В Соборном уложении получил закрепление и ряд притеснительных по отношению к Церкви постановлений
Таким образом, в Соборном Уложении 1649 г. были представлены две группы постановлений, касавшихся Церкви и духовенства. С одной стороны, это были нормы, в которых на высшем юридическом уровне подтверждалась их традиционно ведущая роль в жизни русского общества, а также брались под приоритетную юридическую защиту Православное вероучение и церковное благочиние.
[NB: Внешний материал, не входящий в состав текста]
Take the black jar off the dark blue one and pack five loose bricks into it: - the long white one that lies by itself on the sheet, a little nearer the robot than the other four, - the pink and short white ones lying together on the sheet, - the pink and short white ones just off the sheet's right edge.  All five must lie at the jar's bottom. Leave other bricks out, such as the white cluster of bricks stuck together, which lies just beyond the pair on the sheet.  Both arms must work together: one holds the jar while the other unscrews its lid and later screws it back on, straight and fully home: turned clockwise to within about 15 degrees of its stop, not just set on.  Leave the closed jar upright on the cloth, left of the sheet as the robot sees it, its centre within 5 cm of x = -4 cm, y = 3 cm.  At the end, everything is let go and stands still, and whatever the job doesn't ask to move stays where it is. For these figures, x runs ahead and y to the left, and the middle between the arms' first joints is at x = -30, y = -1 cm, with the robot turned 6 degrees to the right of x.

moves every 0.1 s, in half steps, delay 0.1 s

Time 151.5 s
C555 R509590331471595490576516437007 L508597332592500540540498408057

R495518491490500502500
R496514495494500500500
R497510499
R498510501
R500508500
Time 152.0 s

Кроме того, сам факт участия представителей духовенства в разработке Соборного уложения, как фундаментального законодательного акта, подобного современной Конституции, еще раз красноречиво свидетельствовал о том, что для светских властей необходимость привлечения Церкви к решению государственных задач, в том числе ее вовлечения в процесс правотворчества, не подлежала никакому сомнению. С другой стороны, в Соборном уложении получил закрепление и ряд притеснительных по отношению к Церкви постановлений, которые непосредственно затрагивали материальную сторону ее существования. Вторжение государства в эту сферу жизни Церкви, как бы негативно она к этому ни относилась, было естественным и неизбежным, поскольку в силу своей «приземленной» природы государство всегда стремилось и будет стремиться к максимальному обладанию материальными благами. И это стремление присуще абсолютно любому государству, даже такому, как допетровская, «московская» Россия, которая вплотную приблизилась к воплощению в жизнь эталонной, симфонической модели взаимоотношений между государством и Церковью. В силу различной природы Церкви и государства идеальная симфония между ними есть, увы, лишь недостижимая мечта.